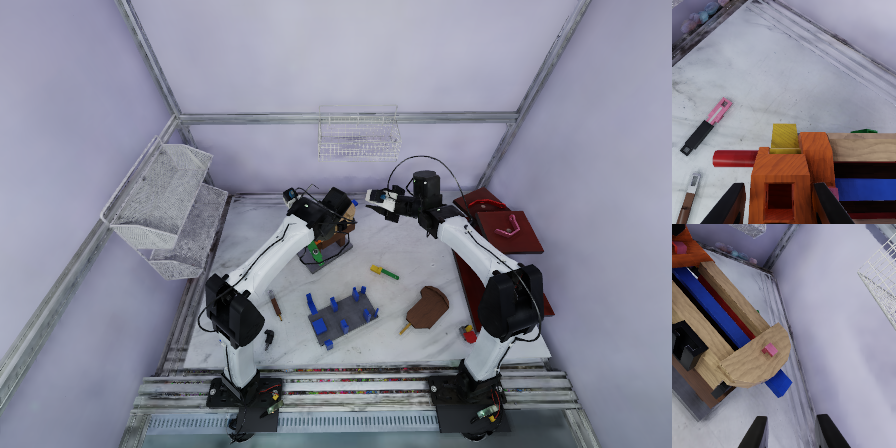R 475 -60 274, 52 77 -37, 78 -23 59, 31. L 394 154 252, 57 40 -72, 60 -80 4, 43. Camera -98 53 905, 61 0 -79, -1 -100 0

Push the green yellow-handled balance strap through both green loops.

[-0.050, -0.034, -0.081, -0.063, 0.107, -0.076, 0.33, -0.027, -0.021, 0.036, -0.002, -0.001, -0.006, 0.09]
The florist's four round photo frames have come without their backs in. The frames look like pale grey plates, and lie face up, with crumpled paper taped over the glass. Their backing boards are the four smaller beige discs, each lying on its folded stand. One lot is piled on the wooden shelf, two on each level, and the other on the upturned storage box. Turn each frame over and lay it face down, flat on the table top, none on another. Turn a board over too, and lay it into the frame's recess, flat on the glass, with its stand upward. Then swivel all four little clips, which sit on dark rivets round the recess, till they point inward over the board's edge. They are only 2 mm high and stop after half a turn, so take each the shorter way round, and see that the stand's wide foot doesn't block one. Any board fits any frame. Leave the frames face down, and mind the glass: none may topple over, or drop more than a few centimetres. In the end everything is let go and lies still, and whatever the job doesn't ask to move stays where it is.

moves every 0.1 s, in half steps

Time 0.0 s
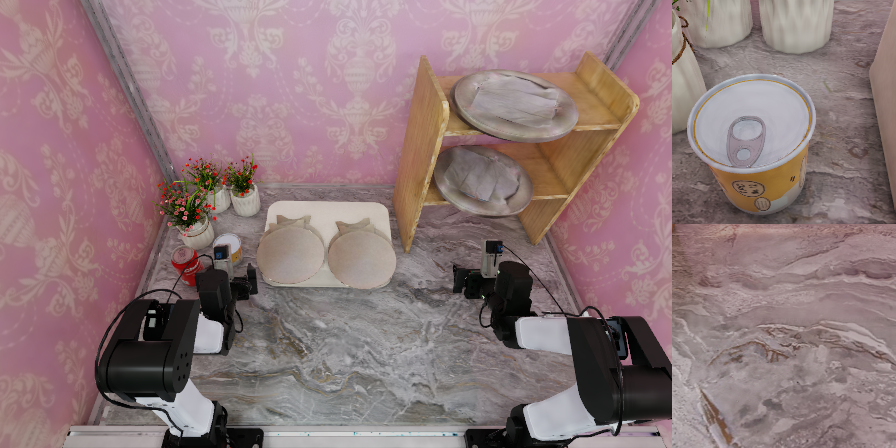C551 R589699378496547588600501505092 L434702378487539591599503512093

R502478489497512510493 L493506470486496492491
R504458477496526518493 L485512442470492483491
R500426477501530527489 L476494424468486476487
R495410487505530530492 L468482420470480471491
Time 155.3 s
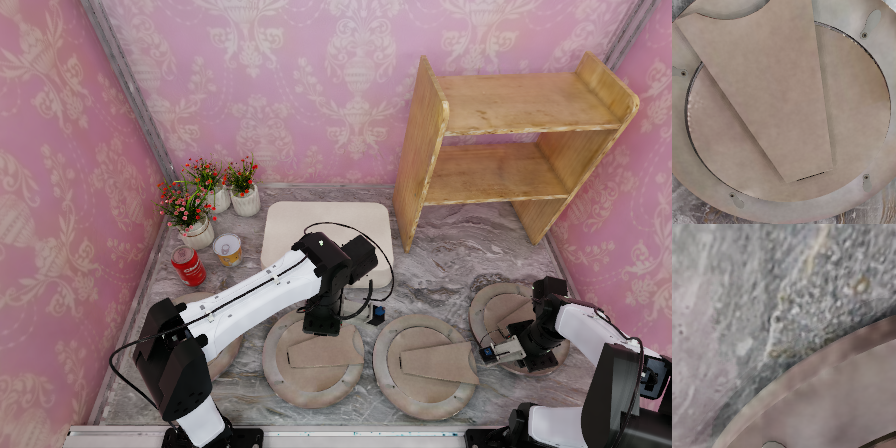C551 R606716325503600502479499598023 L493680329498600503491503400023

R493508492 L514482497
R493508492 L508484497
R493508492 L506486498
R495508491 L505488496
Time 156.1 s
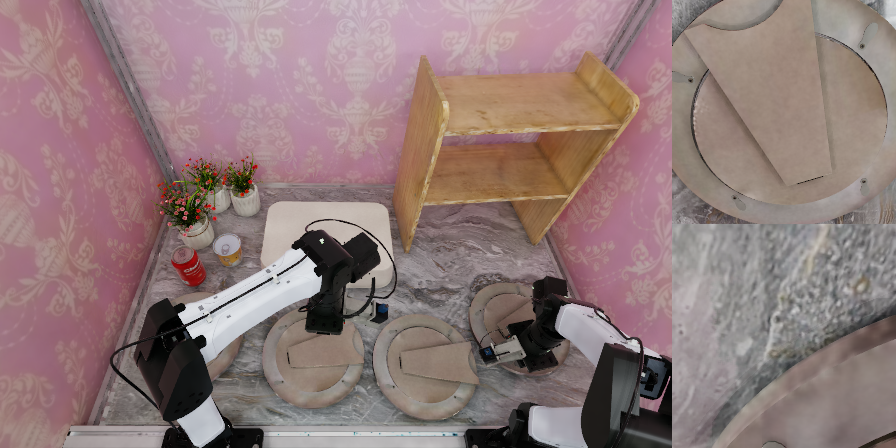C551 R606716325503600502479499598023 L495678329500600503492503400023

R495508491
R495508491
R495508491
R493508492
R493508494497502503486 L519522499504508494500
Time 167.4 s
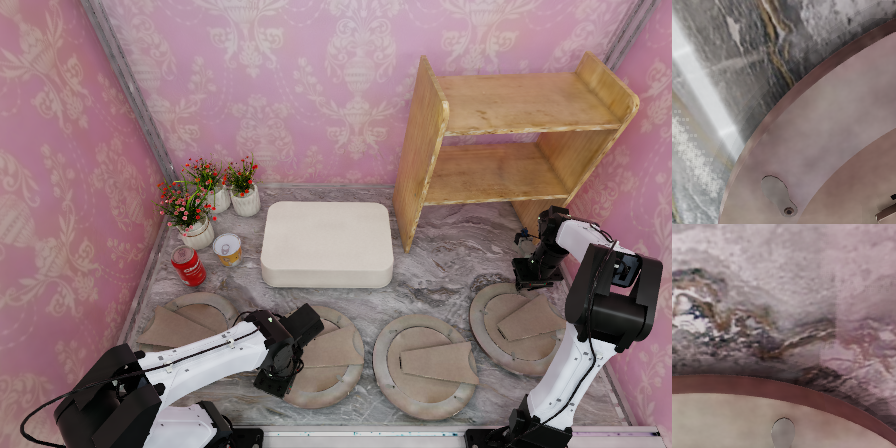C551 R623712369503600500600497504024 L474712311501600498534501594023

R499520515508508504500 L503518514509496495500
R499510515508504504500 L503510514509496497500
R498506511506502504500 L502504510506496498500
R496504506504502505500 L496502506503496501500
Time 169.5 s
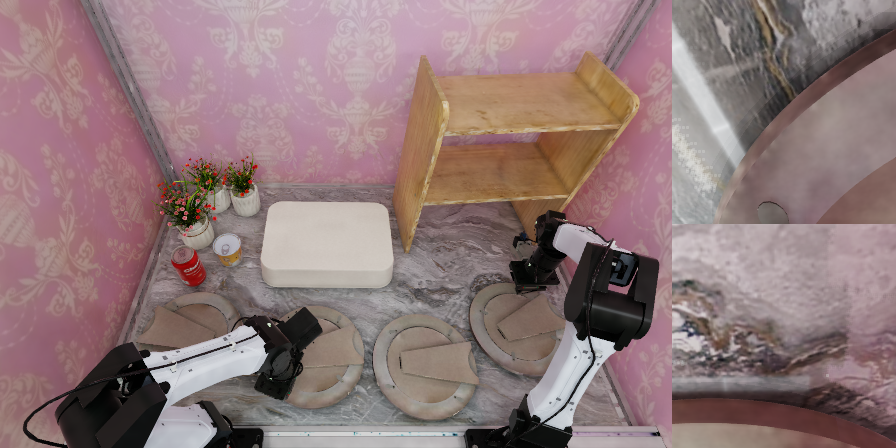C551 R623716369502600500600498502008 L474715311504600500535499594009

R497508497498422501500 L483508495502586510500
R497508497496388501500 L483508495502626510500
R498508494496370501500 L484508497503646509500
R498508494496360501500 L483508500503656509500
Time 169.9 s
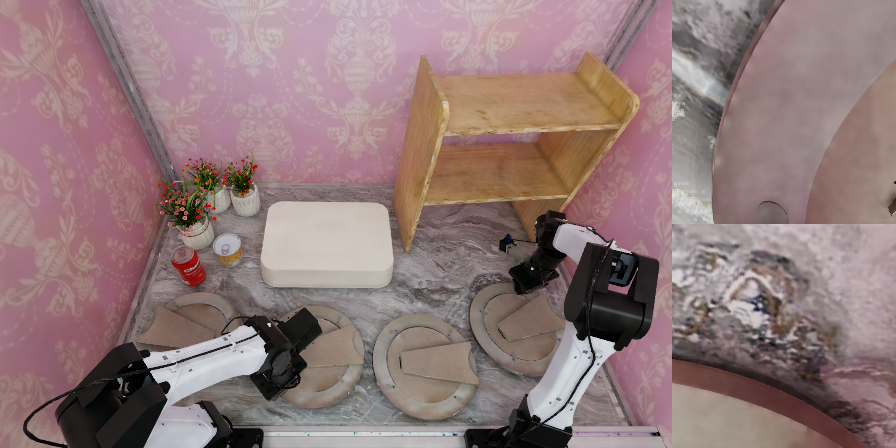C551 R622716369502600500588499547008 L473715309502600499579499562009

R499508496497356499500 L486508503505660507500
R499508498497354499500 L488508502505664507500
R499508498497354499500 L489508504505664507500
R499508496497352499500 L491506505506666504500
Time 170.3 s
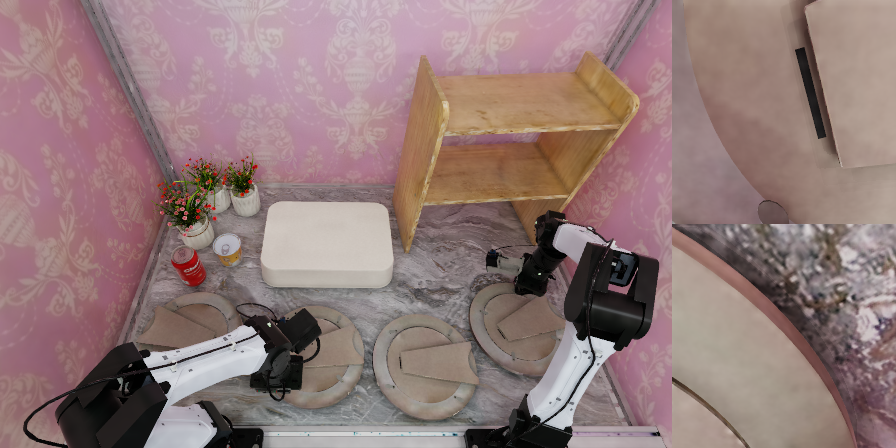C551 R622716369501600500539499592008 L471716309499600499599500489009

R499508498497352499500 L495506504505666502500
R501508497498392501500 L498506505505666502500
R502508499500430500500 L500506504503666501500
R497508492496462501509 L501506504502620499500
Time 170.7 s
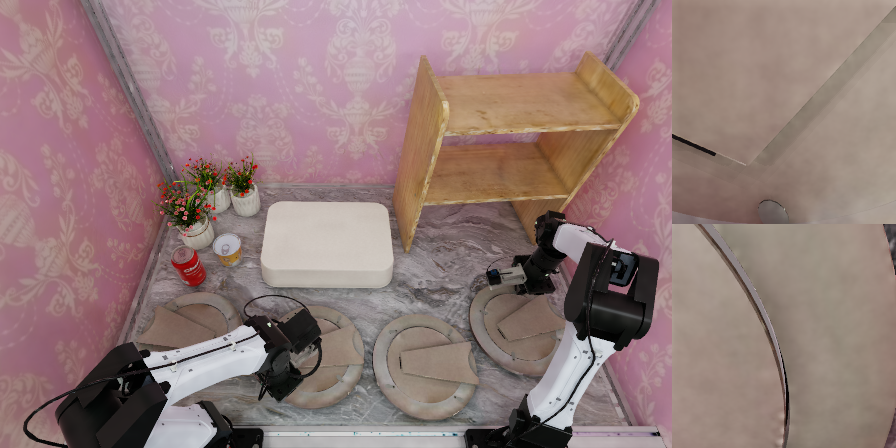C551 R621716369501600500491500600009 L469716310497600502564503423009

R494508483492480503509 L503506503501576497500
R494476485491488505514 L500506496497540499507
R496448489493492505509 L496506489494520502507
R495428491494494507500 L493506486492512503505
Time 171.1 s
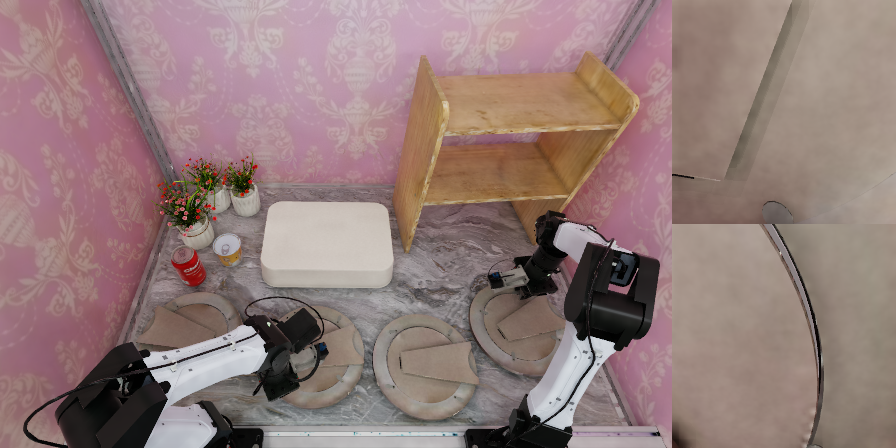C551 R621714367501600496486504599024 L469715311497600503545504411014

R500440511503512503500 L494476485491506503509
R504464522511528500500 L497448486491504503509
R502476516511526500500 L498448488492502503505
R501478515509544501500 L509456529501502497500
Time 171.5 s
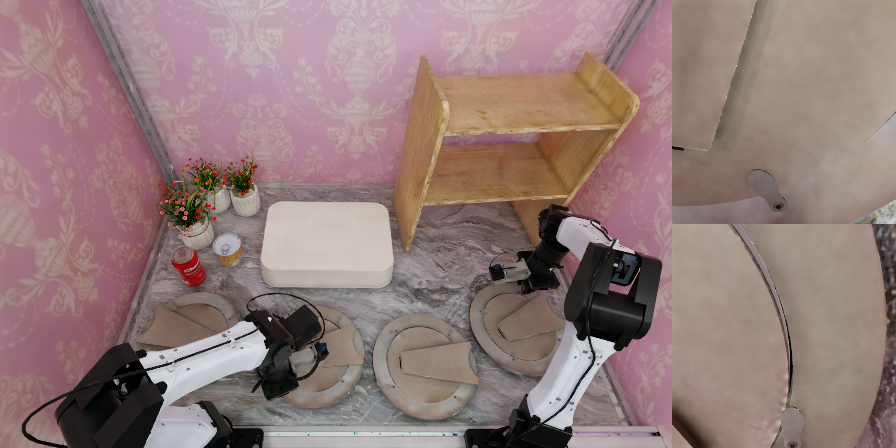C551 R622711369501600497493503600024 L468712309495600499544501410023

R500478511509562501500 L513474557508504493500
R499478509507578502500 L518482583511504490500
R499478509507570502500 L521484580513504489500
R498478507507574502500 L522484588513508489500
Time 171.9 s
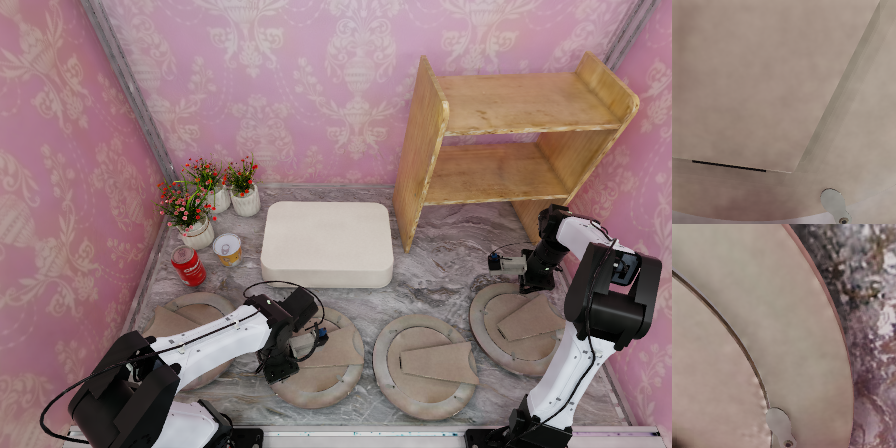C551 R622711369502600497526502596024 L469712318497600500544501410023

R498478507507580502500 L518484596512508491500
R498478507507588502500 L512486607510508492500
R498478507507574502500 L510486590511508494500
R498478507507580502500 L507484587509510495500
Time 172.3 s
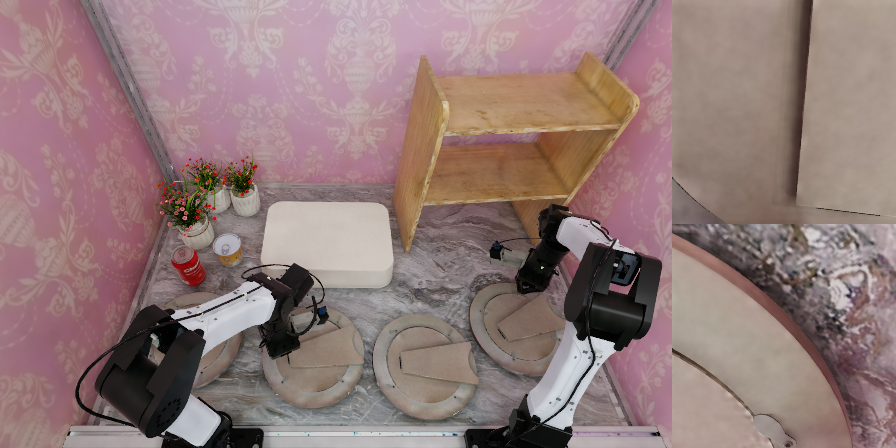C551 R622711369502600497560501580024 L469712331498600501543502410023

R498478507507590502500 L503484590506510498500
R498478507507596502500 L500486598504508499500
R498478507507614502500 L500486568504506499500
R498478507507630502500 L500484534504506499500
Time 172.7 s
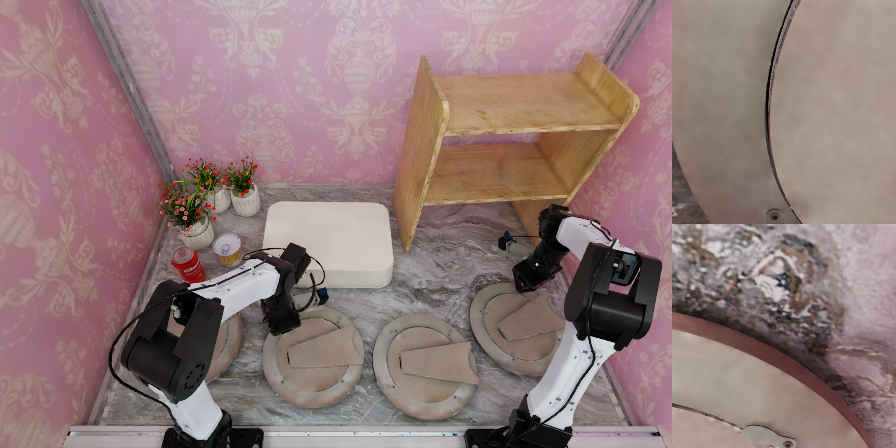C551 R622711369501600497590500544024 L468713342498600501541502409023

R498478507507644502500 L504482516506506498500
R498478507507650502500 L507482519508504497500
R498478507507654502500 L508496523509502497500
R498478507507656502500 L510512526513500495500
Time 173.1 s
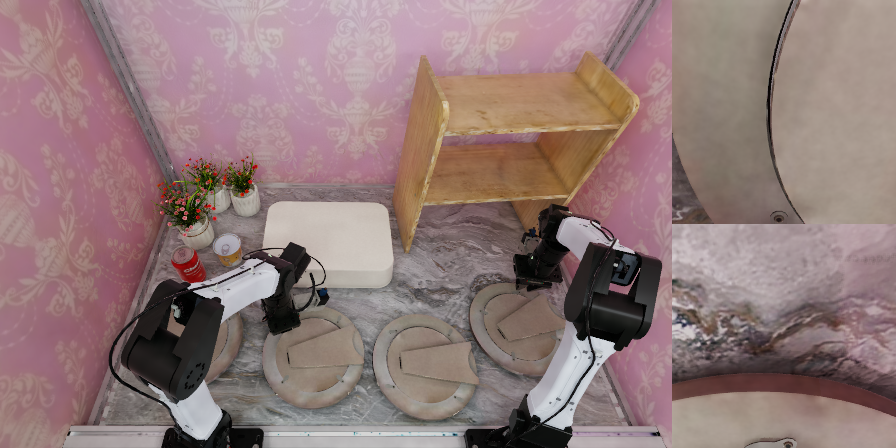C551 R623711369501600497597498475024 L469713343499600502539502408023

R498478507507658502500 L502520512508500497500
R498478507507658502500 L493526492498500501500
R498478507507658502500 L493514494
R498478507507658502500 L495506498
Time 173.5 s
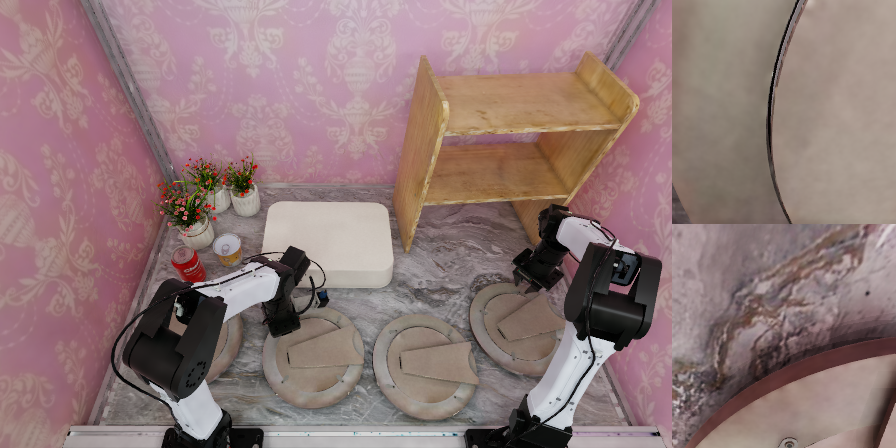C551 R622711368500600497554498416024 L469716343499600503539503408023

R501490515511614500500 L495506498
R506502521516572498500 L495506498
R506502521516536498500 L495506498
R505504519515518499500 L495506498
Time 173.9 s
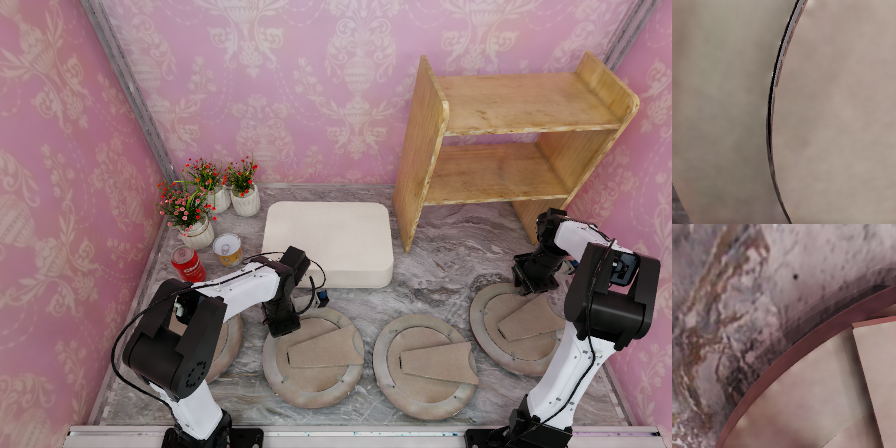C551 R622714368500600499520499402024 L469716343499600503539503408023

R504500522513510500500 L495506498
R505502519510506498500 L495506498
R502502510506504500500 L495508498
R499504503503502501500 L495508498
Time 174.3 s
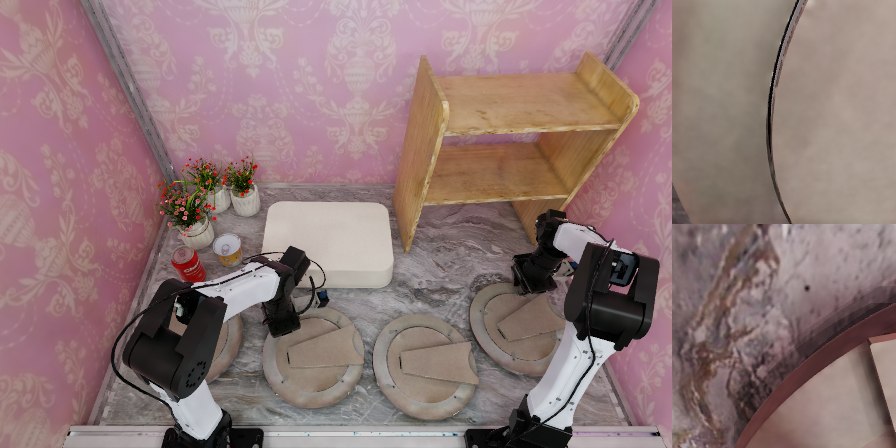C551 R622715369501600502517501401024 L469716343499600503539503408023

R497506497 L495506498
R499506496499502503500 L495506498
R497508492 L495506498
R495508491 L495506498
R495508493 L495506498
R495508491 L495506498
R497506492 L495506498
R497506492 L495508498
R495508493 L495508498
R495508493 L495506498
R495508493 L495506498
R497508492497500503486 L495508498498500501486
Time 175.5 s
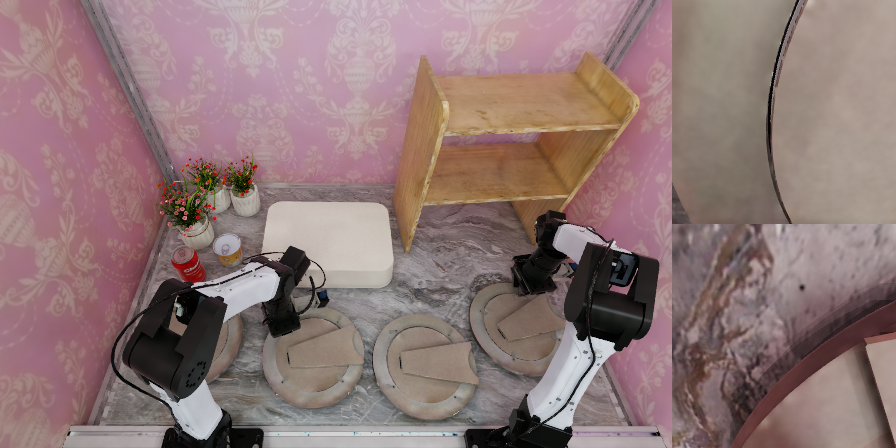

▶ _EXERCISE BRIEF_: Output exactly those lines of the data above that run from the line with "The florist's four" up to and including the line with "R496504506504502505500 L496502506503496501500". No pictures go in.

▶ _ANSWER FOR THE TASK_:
The florist's four round photo frames have come without their backs in. The frames look like pale grey plates, and lie face up, with crumpled paper taped over the glass. Their backing boards are the four smaller beige discs, each lying on its folded stand. One lot is piled on the wooden shelf, two on each level, and the other on the upturned storage box. Turn each frame over and lay it face down, flat on the table top, none on another. Turn a board over too, and lay it into the frame's recess, flat on the glass, with its stand upward. Then swivel all four little clips, which sit on dark rivets round the recess, till they point inward over the board's edge. They are only 2 mm high and stop after half a turn, so take each the shorter way round, and see that the stand's wide foot doesn't block one. Any board fits any frame. Leave the frames face down, and mind the glass: none may topple over, or drop more than a few centimetres. In the end everything is let go and lies still, and whatever the job doesn't ask to move stays where it is.

moves every 0.1 s, in half steps

Time 0.0 s
C551 R589699378496547588600501505092 L434702378487539591599503512093

R502478489497512510493 L493506470486496492491
R504458477496526518493 L485512442470492483491
R500426477501530527489 L476494424468486476487
R495410487505530530492 L468482420470480471491
Time 155.3 s
C551 R606716325503600502479499598023 L493680329498600503491503400023

R493508492 L514482497
R493508492 L508484497
R493508492 L506486498
R495508491 L505488496
Time 156.1 s
C551 R606716325503600502479499598023 L495678329500600503492503400023

R495508491
R495508491
R495508491
R493508492
R493508494497502503486 L519522499504508494500
Time 167.4 s
C551 R623712369503600500600497504024 L474712311501600498534501594023

R499520515508508504500 L503518514509496495500
R499510515508504504500 L503510514509496497500
R498506511506502504500 L502504510506496498500
R496504506504502505500 L496502506503496501500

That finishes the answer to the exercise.